Employer risk The Labor Inspectorate may impose a fine of up to €100,000 on employers who breach the obligations arising from labor law regulations.
Employment services
Impact date: 1 September 2025 A reform has been made to better support vulnerable groups—particularly long-term unemployed and low-skilled individuals—by enhancing job mediation services for households receiving material assistance.
The changes include stricter sanctions for non-cooperation and financial incentives for employment and retraining. These measures aim to improve labor market integration and develop social and professional skills.
Employer implications/action needed N/A
Special higher meal allowance rates
Impact date: 1 November 2025
A measure by the Ministry of Finance of the Slovak Republic will make it possible for it to set special higher meal allowance rates (used for business trips and certain employment contexts) under certain conditions. To aim is to maintain sector stability and prevent workforce shortages in industries heavily affected by rising costs. The measure applies to certain groups of employees and certain countries where there is a serious disproportion between the basic meal allowance rates and the actual prices of meals and non-alcoholic beverages. This measure will only apply in sectors where there is a risk of collapse (e.g. industries or sectors that are facing severe financial distress or operational instability), where failure to adjust allowances could lead to serious economic and social consequences.
Employer implications/action needed N/A
Increase of meal allowance for business trips
Impact date: 1 December 2025 The meal allowance is increased as follows:
- For business trips of five to 12 hours, the meal allowance is €9.30
- For business trips of 12 to 18 hours, the meal allowance is €13.80
- For business trips of more than 18 hours, the meal allowance is €20.60
Employer implications/action needed Employers should note and apply the changes to the meal allowance, as this will affect their contribution.
Amended definition of dependent work
Impact date: 1 January 2026 An amendment to the Slovak Labor Code changes the definition of dependent work (i.e. an employment relationship, distinct from other forms of work such as self-employment or business contracts) by removing the requirement that the work must be performed “during working hours determined by the employer”. This means that even if a worker sets their own schedule, the relationship can still be classified as dependent work.

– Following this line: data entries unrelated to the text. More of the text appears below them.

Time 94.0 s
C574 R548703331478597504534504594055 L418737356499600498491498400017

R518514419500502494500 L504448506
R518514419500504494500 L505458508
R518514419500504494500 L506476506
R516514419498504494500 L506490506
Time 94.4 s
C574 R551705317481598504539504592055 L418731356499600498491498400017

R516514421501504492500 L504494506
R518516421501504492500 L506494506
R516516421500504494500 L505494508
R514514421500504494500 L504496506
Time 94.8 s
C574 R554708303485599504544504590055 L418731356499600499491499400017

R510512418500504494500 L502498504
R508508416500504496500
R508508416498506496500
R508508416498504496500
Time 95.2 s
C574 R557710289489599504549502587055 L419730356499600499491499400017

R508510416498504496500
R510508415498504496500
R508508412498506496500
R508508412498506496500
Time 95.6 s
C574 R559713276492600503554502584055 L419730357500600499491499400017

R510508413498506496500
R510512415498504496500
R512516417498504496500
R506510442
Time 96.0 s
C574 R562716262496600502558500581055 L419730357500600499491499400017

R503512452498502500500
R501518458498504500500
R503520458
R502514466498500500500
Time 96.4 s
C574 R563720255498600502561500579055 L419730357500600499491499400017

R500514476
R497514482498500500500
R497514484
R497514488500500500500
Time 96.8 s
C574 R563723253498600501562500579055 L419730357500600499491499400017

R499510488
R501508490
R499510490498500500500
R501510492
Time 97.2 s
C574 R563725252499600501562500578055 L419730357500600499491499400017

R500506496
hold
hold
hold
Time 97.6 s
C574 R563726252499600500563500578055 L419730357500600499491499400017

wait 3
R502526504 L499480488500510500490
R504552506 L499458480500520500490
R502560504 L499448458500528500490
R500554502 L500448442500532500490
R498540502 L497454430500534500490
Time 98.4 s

This legislative change is a response to the provisions of the Labor Code commonly used in practice, which allow employees a certain degree of autonomy in organizing their working time (e.g., flexible working hours) or scheduling work (e.g., home-based work, telework). The change will also ensure that in determining the nature of the relationship, more emphasis is placed on the full circumstances rather than on the specific time at which the work is carried out.
Employer implications/action needed Employers should review their arrangements with self-employed contractors to ensure that they are properly classified as such.
Employer risk In practice, this legislative change means there is a greater risk of the labor inspectorate making a finding of illegal employment. If an employer enters into a commercial contract for cooperation with a sole trader, the adjustment of working hours in such a contract and the agreement that the self-employed person may perform work at their own discretion will no longer be sufficient to exclude this relationship from the definition of dependent work. The fine imposed by the labor inspectorate for violating the prohibition of illegal employment ranges from: €2.000 to €200.000 (at least €5.000 in the case of the illegal employment of two or more individuals).
Changes to statutory entitlements and mandatory contributions
Impact date: 1 January 2026 Changes have been made to the Social Insurance Act aimed at streamlining processes and increasing contributions, many of which are relevant to employment, including:
- Assessment base: An increase in the monthly assessment base (i.e. the amount of an employee’s income on which contributions are calculated) for the payment of health insurance, pension insurance (old-age insurance, disability insurance)
- Unemployment benefits: To motivate recipients to return to the labor market sooner, there will be a gradual reduction in unemployment benefits. Benefits start decreasing from the 4th month of unemployment, with a reduction of ten percentage points per month
- Sick pay: Entitlement to sick pay for employees from the 15th day of temporary sick leave
- Abolition of the exemption from social insurance contributions: Removal of exemptions for employees and employers in cases where an employee has income from work in a previous period during specific situations (e.g., incapacity for work lasting less than 52 weeks, receipt of maternity benefits)
- Extension of income compensation during temporary sick leave: Compensation is extended from ten to 14 days
- Increase in public health insurance contribution rates: Increased for employees from 4% to 5% and for the self-employed from 15% to 16%.
Employer implications/action needed Employers should note the adjusted rates and adjust contributions accordingly.
Employer risk The application of incorrect rates can lead to claims from employees and potential back-pay obligations.